At one point during his talk in May, Hilinski spoke plainly to those gathered: "There's a kid on your team suffering from mental illness, or is having a bad day, that could use your help."

Less than a month later, Lawler, the UNC linebacker, went public. He received widespread acclaim for sharing his story and, in a subsequent interview with The News & Observer, said others suffering from depression then contacted him with their own experiences.

In some ways, the reaction to Lawler's story illustrated part of the challenge of addressing mental health among college athletes: so few who are suffering share their troubles that, when they do, it's cause for celebration.

Indeed, it's "very rare," said Myles Dorn, also of Charlotte and one of Lawler's teammates at UNC. "Let alone for a football player, because you're trying to be tough. You're trying to be all strong. But like, you get weak at some times. You get down on yourself sometimes. And it's OK, and it's all right to feel that way."

Now the hope, for Hilinski and other advocates, is that college athletic departments devote more money to mental health -- that, especially, counseling staffs become more robust. Hilinski in an interview in May compared treating mental health disorders with physical ones.

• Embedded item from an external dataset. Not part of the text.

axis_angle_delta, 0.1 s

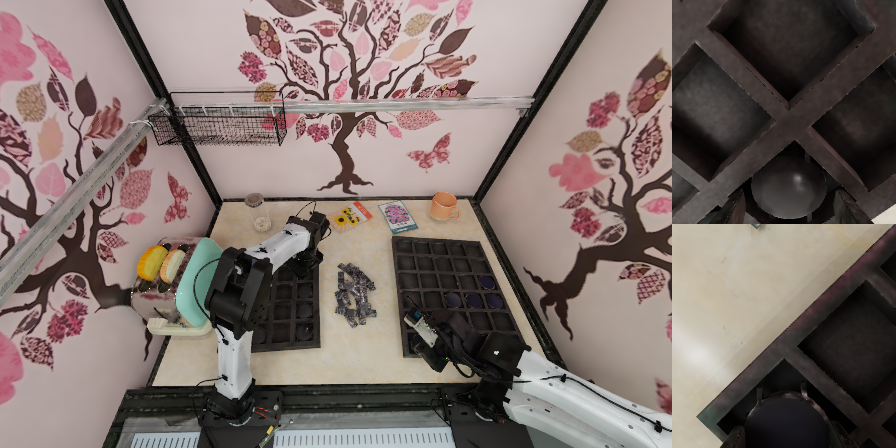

"How do we deal with this the same way I've got a nagging ankle injury?" he said. "I've got 12 guys that can fix your ACL. But nobody to talk to?"

Conferences like the ACC's summit represented a starting point, he said. So, too, does the increased awareness among coaches. And yet after focusing for so long on the tangible and physical -- on building stronger bodies -- college athletic departments are only starting to devote resources to athletes' minds.